Still, I liked the first third of Lightyear enough to forgive the movie some of its sins. I respect Disney finally putting a foot in the ground by presenting an unapologetically gay character in a committed, loving relationship, even if it produces a child in Izzy who seems pressured to live up to her grandmother’s legacy. I don’t even think it’s unrealistic, really, just kind of a shame that this is Izzy’s sole character motivation–one that speaks to how systemic, generational trauma tends to swap faces as demographics change.
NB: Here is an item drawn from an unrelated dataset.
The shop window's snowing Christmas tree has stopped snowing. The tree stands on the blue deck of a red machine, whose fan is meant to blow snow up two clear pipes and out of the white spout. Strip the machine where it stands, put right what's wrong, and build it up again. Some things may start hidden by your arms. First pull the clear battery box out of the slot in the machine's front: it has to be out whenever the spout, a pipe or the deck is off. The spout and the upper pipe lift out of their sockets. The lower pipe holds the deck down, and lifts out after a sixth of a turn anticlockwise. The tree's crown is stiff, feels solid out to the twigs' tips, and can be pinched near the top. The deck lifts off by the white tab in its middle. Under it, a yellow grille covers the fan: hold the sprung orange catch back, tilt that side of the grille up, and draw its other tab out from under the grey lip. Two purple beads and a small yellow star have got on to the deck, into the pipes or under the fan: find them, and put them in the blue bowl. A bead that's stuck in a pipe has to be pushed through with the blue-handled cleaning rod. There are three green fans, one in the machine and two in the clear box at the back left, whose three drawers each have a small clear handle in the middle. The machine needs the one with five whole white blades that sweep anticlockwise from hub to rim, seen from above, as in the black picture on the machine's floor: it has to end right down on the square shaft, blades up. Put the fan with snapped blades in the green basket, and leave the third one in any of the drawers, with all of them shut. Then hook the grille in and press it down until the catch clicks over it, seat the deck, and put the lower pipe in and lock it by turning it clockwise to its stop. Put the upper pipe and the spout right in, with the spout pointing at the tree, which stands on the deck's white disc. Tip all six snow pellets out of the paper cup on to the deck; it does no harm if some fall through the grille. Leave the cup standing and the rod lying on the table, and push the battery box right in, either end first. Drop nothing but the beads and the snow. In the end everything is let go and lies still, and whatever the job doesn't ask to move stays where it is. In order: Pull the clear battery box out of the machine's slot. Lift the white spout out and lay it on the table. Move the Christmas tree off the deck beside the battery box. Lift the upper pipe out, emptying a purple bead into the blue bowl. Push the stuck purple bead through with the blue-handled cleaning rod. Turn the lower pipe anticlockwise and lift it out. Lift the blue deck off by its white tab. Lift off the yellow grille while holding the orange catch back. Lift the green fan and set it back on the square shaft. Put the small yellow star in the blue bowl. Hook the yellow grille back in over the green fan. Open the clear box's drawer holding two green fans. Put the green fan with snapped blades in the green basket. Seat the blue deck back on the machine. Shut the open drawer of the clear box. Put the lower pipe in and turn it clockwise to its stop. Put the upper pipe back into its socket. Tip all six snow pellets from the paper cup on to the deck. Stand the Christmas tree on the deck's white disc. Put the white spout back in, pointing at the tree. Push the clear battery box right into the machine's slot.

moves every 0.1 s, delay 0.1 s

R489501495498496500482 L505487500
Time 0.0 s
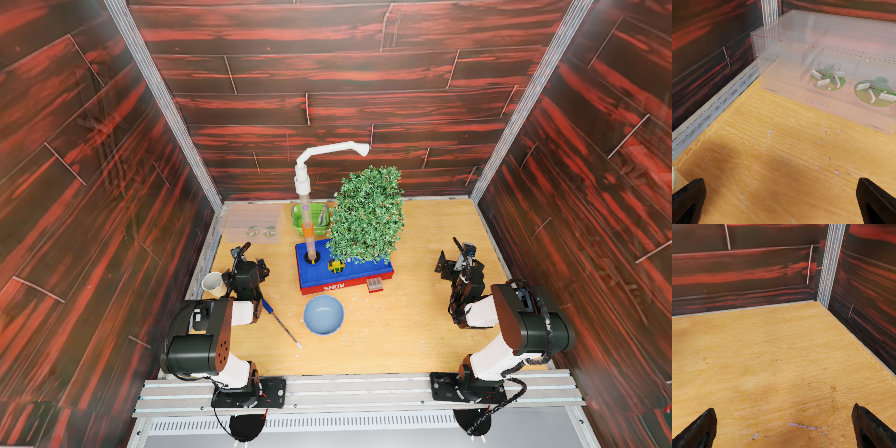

I love SOX, too, because he’s the only character in this film worth rooting for: the only one not beholden to his programming (betraying it twice because it’s the right thing to do); the only one truly helpful and competent; the only one who’s actually funny because the humour of his character is how he’s an innocent rather than a narcissist or fool. When we think this clockwork cat has died, it’s the first and only time the film feels like it has human stakes. For the rest of it, Headley’s two swings at the Pixar plate reveal an emergent voice dependent on constant pop-cultural pastiche and soulless callbacks, cheap, unearned emotion, and the subtle mishandling of Black women characters. In Onward, it’s the small-business owner voiced by Octavia Spencer, who burns her own business to the ground. In Lightyear, it’s the senior Hawthorne, whose life and death ultimately serve as the means through which a white man grows. The problem isn’t intent, it’s voice. The lingering impression from both Onward and Lightyear is that there’s a better film lurking inside each of them. Fantasies of a kind, they succeed mainly in inspiring fantasies of what could have been. At least Lightyear has that dazzling start going for it–and, again, SOX. Maybe that should be the spinoff. I’d watch the shit out of that.